This study aims to explore the mechanisms of lncRNA biogenesis and their interactions with AR-associated proteins in PCa, providing insights that could inform future research and clinical applications. By focusing on lncRNA-protein interactions, this work will contribute to the growing body of knowledge on how lncRNAs regulate AR signaling in PCa, with the potential to uncover novel biomarkers for diagnosis, prognosis, and therapy, particularly for CRPC and metastatic disease.
2. Materials and methods
2.1. PCa associated proteins, LncRNAs and androgen receptors (AR)

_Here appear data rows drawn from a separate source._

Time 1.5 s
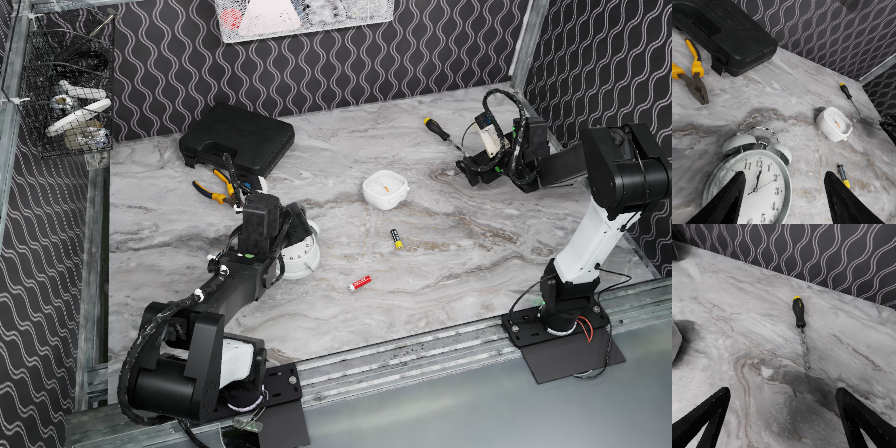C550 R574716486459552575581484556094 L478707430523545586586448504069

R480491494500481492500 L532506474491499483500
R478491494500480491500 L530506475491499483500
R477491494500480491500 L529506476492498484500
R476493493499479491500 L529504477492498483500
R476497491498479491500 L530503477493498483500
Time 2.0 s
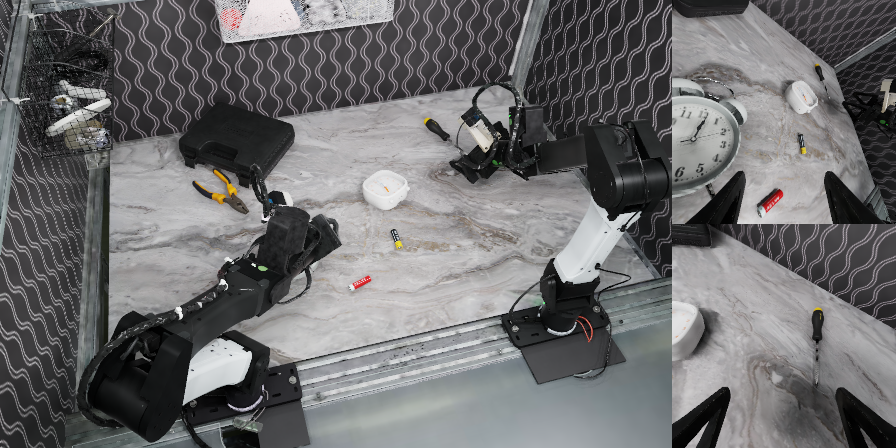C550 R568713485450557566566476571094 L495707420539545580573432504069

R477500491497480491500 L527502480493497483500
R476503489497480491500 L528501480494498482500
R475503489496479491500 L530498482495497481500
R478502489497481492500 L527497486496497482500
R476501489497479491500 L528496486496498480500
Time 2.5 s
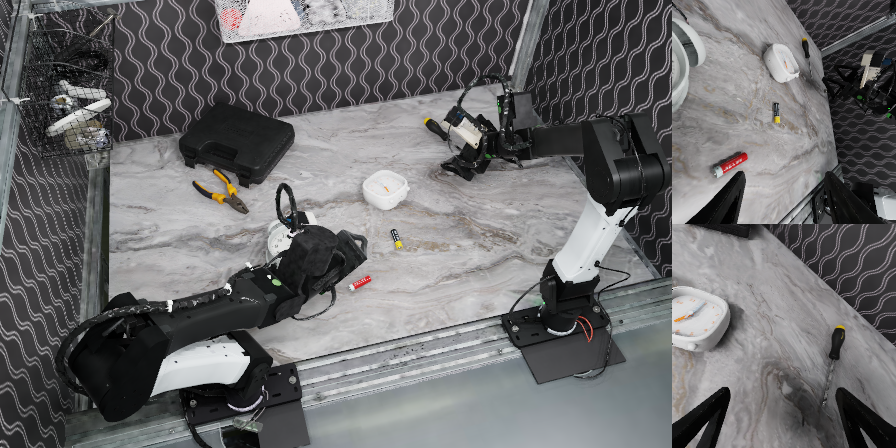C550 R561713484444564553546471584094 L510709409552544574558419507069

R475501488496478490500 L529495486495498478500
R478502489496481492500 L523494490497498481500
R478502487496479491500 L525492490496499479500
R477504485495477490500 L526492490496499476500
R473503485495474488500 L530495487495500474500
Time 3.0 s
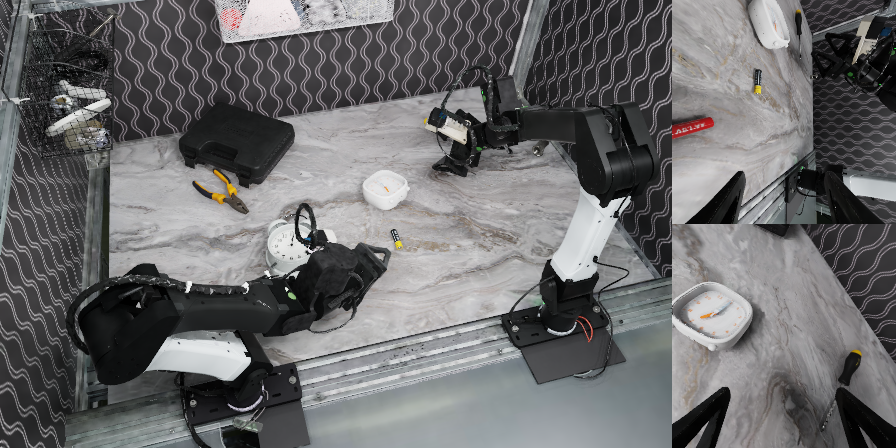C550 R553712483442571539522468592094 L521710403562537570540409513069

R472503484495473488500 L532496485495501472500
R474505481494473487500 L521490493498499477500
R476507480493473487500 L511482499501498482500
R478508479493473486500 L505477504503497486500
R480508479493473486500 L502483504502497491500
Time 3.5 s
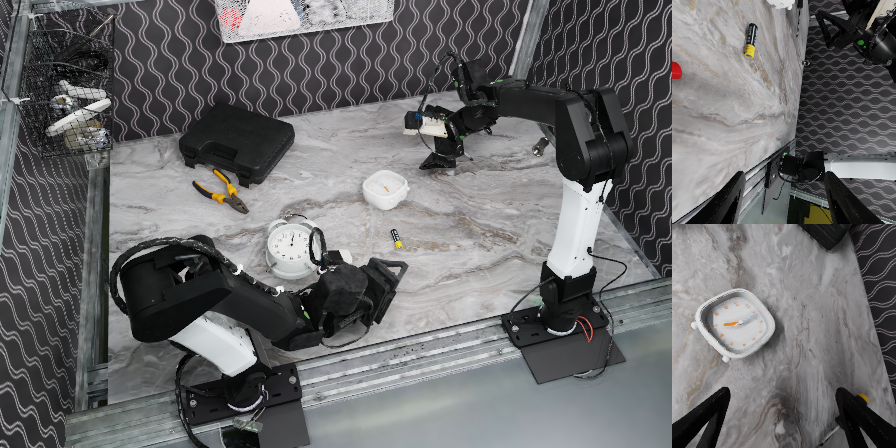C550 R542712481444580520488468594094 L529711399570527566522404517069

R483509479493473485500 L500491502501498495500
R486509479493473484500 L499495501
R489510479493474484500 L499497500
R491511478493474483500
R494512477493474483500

FASTA files of all the 28 PCa associated proteins, viz. ADA, ANG, BRCA1, CTNS, HBB, GNPTAB, COL6A1, OTOF, TP53, CYP11B2, CYP1B1, GJB6, RHAG, DNAAF1, BRCA2, NF1 MCM8, MCCC1, CAPN3, MYO15A, MRE11, KRIT1, HEXB, SCN9A, PRLR, OPA1, ATP6V0A2 and USH2A (Table 1) were retrieved from the NCBI (www.ncbi.nlm.nih.gov last accessed on May 25, 2024). The sequence data of 11 lncRNAs (SCARNA10, LINC01973, LINC00940, NPBWR1, FLJ16779, ANKRD20A9 P, LINC00298, SNHG19, LOC341056, TLX1NB, LINC00662:60) were extracted from NONCODE (http://www.noncode.org/last accessed on May 25, 2024), LNCipedia (https://lncipedia.org/last accessed on May 25, 2024) and RNAcentral (https://rnacentral.org/last accessed on May 25, 2024) to get their HSAT ids’ and their respective FASTA files. The proteins were considered as receptors and LncRNAs as ligands with the FASTA files rendered as an input to the HDOCK server (Fig. 1).
Table 1.
List of PCa Proteins and PDB Ids used in the molecular docking study.
| PCa Proteins | ||
|---|---|---|
| PROTEIN | PDB ID | REFERENCES |
| ADA | 3IAR | [19] |
| ANG | 4AOH | [20] |
| ATP6V0A2 | 3RRK | [21] |
| BRCA1 | 6GVW | [22] |
| BRCA2 | 1MIU | [23] |
| CAPN3 | 6BGP | [24] |
| COL6A1 | 1KNT | [25] |
| CTNS | 7ZKW | [26] |
| CYP11B2 | 7M8I | [27] |
| CYP1B1 | 6OYV | [28] |
| GJB6 | 5ER7 | [29] |
| GNPTAB | 2N6D | [30] |
| HBB | 6LCX | [31] |
| HEXB | 3LMY | [32] |
| KRIT1 | 5D68 | [33] |
| MCCC1 | 2EJM | [34] |
| MCM8 | 6L0O | [35] |
| MRE11 | 3T1I | [36] |
| MYO15A | 7UDU | [37] |
| NF1 | 1NF1 | [38] |
| OPA1 | 6JTG | [39] |
| OTOF | 3L9B | [40] |
| PRLR | 3NPZ | [41] |
| RHAG | 8CSX | [42] |
| SCN9A | 7W9M | [43] |
| TP53 | 6VTC | [44] |
| Androgen Receptors | ||
| Androgen Receptor (AR) | 4QL8 | [45] |
| Androgen receptor (AR) | 2AM9 | [46] |
| Androgen receptor (AR) | 2PNU | [47] |
| Androgen receptor (AR) | 1E3G | [48] |
| Selective Androgen Receptor Modulator (SARM) | 5V8Q | [49] |
| Selective Androgen Receptor Modulator (SARM) | 5CJ6 | [50] |
| Uroporphyrinogen Decarboxylase (URO-D) | 2Q71 | [51] |
Fig. 1.
Systematic workflow of the 11 lncRNAs and the 36 targeted PCa and AR Proteins.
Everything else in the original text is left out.